For Northcentral University, an online, for-profit college based in Phoenix, going with a traditional security maker for mobile management capabilities was a no-brainer.
David Bridgman, information security manager/information security officer for Northcentral, says the university purchased Sophos Complete Security Suite about four years ago but hadn’t yet enabled the software’s mobile features.
“When we saw that Sophos had everything we needed, plus the mobile security, we decided to activate it because it was included in the licensing fee,” says Bridgman, who has worked for the university for about one year. “We were already paying for it.”
Bridgman says firing up the mobile security features within Sophos was as simple as provisioning a virtual server for the features to run on. Now, along with anti-virus, encryption and web filtering, Bridgman can remotely wipe devices and push out applications.
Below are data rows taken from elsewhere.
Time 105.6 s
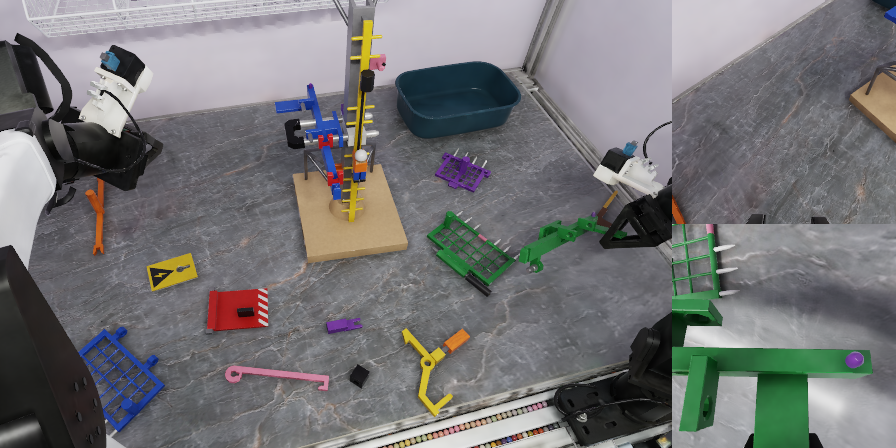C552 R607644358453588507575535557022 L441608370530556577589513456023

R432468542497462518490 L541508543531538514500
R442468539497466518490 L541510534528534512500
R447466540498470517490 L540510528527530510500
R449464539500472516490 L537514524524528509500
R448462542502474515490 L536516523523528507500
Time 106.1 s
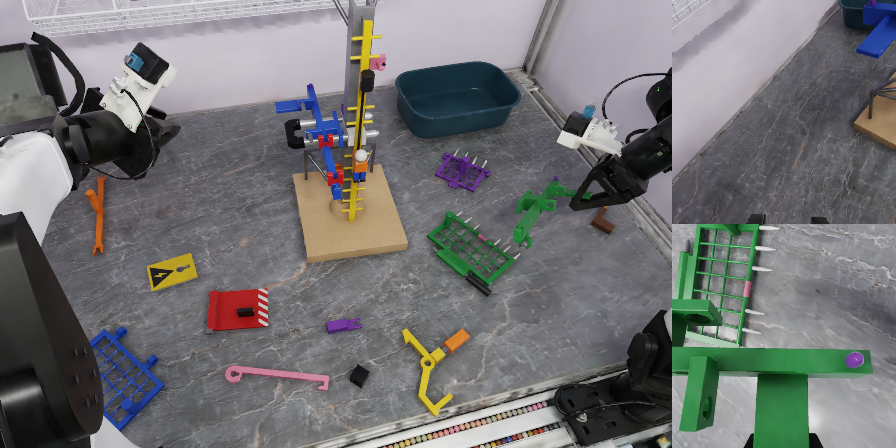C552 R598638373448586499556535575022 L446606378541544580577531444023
“We can also easily remove a person’s profile when he leaves without impacting the rest of the device,” Bridgman says. He notes that the functionality is ideal for bring-your-own-device initiatives, “especially at a university where there’s a lot of sensitivity to the IT department touching a user’s personal device.”
Chris Silva, a Gartner research director, says manufacturers such as Sophos have done a lot of work to tie together many of their security offerings. “When organizations go with an existing security vendor or adopt a bundled suite of mobile management tools, they may get preferential pricing or receive baseline MDM or mobile application management features at little or no cost,” he says.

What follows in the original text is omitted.